Railroad News

NTSB Files Preliminary Report on CSX Double Fatality Derailment in Maryland

By September 10, 2012 No Comments

(Baltimore, Maryland – September 5, 2012)

Very little, if any, new information or findings were revealed this past Wednesday when the National Transportation Safety Board issued its preliminary report on the August 21 CSX coal train derailment in Ellicott City, MD that resulted in the tragic deaths of two 19-year-old college sophomores-to-be and damages that, thus far, have totaled $2.2 million.

The one-page report corrected the time of the accident to 11:58 P.M. on August 21 rather than after midnight the following morning and confirmed that the train’s event recorder showed the train to be traveling at the posted speed limit of 25 mph.

The report ruled out weather in the tragedy in which the two victims, who were to leave for school the following day, were found buried in tons of coal spilled when the rail cars began derailing right behind the locomotives.
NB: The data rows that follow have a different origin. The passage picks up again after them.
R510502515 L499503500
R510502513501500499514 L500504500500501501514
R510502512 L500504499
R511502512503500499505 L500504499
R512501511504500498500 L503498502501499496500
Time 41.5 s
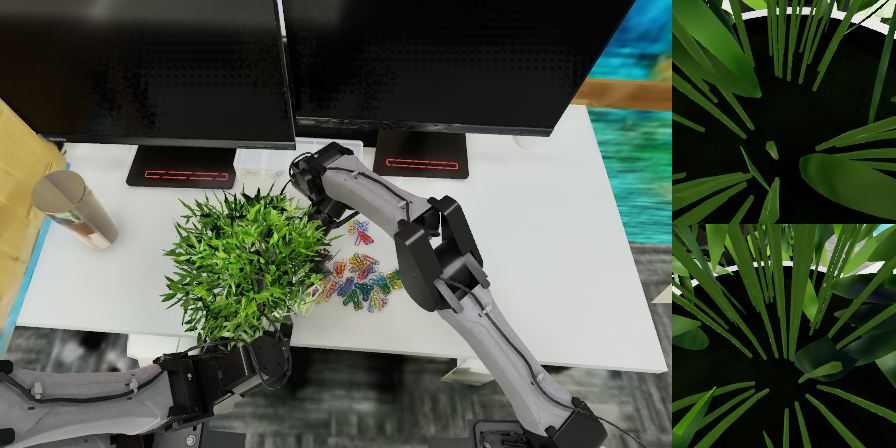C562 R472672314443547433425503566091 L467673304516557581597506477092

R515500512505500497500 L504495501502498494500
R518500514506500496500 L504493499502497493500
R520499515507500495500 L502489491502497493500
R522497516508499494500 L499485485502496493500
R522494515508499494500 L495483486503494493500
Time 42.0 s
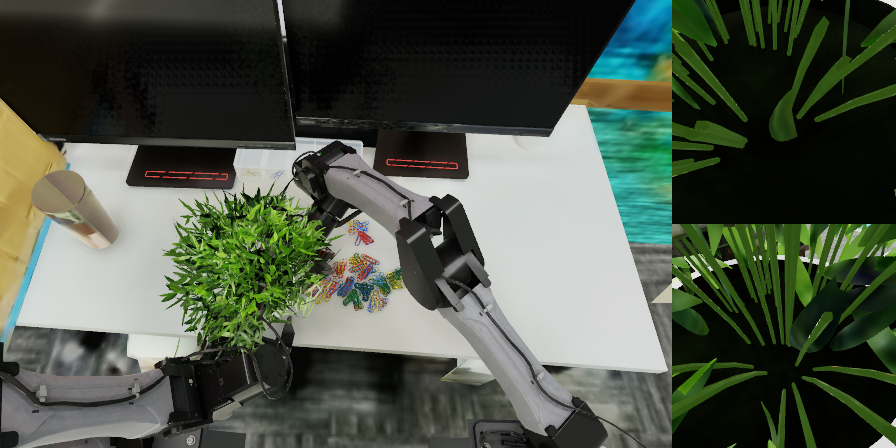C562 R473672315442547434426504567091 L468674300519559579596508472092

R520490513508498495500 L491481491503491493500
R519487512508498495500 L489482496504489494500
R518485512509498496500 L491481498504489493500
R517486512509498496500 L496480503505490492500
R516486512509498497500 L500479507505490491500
It said that investigators had inspected all rail equipment, including signals, derailed cars and the two locomotives, and had reviewed track maintenance records including rail inspections and previous failures and repairs involving the section of track where the derailment occurred.

The NTSB investigators also said that the entire investigation and evaluation process could take anywhere from 12 to 18 months before a final report, which will also announce the cause for the tragedy, can be developed and published.

Meanwhile, the wreck was one of two which triggered a request by three Democratic U. S. Senators that the federal government conduct an overall study of the rail safety process.